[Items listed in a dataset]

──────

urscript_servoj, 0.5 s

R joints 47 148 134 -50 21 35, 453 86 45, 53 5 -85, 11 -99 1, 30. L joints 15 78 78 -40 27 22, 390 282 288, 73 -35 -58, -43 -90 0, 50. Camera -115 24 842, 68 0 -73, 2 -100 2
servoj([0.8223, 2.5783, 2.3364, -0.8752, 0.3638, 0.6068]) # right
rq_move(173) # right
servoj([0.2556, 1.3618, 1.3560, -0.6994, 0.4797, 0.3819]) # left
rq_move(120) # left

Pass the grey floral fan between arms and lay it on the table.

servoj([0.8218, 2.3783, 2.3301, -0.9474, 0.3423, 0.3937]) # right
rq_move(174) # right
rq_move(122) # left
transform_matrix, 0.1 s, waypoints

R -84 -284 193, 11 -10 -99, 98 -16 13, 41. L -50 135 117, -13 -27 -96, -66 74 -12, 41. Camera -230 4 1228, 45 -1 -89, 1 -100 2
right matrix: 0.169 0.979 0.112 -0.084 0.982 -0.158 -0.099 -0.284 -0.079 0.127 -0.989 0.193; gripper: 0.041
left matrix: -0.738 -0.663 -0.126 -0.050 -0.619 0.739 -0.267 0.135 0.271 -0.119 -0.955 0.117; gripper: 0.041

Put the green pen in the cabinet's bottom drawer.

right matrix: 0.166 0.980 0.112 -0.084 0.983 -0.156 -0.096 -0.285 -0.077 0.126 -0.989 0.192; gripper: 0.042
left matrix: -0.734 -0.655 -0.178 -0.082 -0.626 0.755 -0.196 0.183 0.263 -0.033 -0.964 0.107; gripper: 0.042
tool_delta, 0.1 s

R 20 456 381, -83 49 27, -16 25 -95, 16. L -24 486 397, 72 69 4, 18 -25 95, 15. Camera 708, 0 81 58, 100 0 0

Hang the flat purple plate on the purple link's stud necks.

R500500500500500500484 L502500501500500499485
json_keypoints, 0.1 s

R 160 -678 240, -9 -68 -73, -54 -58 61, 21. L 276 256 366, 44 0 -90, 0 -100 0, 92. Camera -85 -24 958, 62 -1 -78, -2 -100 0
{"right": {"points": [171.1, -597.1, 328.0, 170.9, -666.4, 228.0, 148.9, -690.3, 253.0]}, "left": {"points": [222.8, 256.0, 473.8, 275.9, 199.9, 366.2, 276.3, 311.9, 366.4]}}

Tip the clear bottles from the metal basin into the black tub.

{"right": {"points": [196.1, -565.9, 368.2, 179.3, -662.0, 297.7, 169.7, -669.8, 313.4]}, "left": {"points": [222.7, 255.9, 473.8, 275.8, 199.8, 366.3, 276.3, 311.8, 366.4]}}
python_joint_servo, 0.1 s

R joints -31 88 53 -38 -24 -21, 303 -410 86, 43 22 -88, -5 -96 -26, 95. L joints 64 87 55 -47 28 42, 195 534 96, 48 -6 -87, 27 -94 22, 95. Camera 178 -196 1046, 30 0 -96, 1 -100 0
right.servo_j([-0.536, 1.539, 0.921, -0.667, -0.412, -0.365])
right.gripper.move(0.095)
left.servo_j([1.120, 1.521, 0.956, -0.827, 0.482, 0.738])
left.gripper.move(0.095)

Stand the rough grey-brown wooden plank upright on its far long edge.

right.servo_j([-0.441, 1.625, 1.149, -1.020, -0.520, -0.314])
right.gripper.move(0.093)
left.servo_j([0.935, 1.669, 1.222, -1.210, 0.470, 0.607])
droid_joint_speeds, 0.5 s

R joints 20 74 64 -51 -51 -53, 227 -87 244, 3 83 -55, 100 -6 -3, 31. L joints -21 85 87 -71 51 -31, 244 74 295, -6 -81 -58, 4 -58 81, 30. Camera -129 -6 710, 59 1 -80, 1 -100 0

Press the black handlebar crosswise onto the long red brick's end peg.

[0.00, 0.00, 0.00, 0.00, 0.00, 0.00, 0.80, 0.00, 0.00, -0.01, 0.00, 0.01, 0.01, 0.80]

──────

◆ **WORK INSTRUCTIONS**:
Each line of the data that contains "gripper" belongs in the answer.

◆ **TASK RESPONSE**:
right matrix: 0.169 0.979 0.112 -0.084 0.982 -0.158 -0.099 -0.284 -0.079 0.127 -0.989 0.193; gripper: 0.041
left matrix: -0.738 -0.663 -0.126 -0.050 -0.619 0.739 -0.267 0.135 0.271 -0.119 -0.955 0.117; gripper: 0.041
right matrix: 0.166 0.980 0.112 -0.084 0.983 -0.156 -0.096 -0.285 -0.077 0.126 -0.989 0.192; gripper: 0.042
left matrix: -0.734 -0.655 -0.178 -0.082 -0.626 0.755 -0.196 0.183 0.263 -0.033 -0.964 0.107; gripper: 0.042
right.gripper.move(0.095)
left.gripper.move(0.095)
right.gripper.move(0.093)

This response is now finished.